Limitations of the umbrella review
While the umbrella review rigorously appraised existing systematic reviews and primary study features, its conclusions are constrained by the quality and designs of included studies. The high overlap of primary studies across reviews reduces the increment of information provided by multiple reviews. Also, sibling-controlled analyses were available from only a small subset of cohorts, and those analyses may be underpowered for less common outcomes or for dose–response effects.
Conclusion
The best available synthesis to date — an umbrella review of systematic reviews — finds that the evidence linking maternal paracetamol use during pregnancy to offspring autism or ADHD is inconclusive. Observed associations in conventional cohort analyses may reflect residual confounding, confounding by indication, or other biases; family-based analyses that better account for shared confounders attenuate associations.

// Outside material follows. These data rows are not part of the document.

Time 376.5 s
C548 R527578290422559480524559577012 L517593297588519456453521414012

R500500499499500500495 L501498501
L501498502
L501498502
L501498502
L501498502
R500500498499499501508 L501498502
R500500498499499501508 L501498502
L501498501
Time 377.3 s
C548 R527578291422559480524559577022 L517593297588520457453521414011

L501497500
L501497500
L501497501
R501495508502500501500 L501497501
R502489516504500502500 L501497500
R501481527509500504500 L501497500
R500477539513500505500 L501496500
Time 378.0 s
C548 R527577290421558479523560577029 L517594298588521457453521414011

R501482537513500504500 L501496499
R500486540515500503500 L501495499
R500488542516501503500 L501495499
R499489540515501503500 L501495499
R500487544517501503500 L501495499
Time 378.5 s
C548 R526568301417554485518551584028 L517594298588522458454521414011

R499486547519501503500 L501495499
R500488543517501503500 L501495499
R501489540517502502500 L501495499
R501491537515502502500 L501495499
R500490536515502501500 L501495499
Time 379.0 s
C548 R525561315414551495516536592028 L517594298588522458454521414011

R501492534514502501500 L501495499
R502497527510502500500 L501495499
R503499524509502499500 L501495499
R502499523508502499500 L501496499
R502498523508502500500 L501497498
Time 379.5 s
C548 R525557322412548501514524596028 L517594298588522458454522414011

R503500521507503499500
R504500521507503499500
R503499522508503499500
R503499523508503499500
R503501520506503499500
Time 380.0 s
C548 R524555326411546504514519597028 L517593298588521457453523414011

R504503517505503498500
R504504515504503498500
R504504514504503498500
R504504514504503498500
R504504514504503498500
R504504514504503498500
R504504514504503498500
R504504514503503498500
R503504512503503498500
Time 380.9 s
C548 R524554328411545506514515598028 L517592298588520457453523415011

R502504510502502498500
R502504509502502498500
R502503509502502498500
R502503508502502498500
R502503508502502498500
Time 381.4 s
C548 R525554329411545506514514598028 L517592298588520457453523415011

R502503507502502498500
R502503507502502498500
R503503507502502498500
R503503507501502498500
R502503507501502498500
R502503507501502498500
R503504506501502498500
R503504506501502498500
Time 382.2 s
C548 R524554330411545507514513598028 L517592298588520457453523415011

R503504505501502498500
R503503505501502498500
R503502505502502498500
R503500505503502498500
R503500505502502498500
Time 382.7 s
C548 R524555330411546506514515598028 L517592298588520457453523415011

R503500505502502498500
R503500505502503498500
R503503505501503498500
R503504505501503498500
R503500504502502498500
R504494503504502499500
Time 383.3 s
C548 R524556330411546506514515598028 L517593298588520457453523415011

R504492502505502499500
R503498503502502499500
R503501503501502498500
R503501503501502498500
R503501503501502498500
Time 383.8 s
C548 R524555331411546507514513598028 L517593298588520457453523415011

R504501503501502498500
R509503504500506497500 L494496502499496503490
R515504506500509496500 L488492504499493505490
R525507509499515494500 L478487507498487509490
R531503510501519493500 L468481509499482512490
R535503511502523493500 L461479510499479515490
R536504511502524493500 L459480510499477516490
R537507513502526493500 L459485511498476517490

For clinical practice, paracetamol remains an option for treating maternal fever and pain during pregnancy, used judiciously at the lowest effective dose and for the shortest necessary duration. High-quality prospective studies with improved exposure measurement, family-based designs, and mechanistic research are needed to resolve remaining uncertainty.
Funding and registration
The umbrella review reported registration with PROSPERO (CRD420251154052). Details on funding and competing interests are reported in the original BMJ article.
References
Sheikh J, Allotey J, Sobhy S, Plana MN, Martinez-Barros H, Naidu H, Junaid F, Sofat R, Mol BW, Kenny LC, Gladstone M, Teede H, Zamora J, Thangaratinam S. Maternal paracetamol (acetaminophen) use during pregnancy and risk of autism spectrum disorder and attention deficit/hyperactivity disorder in offspring: umbrella review of systematic reviews. BMJ. 2025 Nov 9;391:e088141. doi: 10.1136/bmj-2025-088141. PMID: 41207796.
Note: This article summarises and interprets the BMJ umbrella review findings for clinicians and policy-makers. It is not a guideline. Clinicians should continue to follow local and international guidance on medication use in pregnancy and individualise care.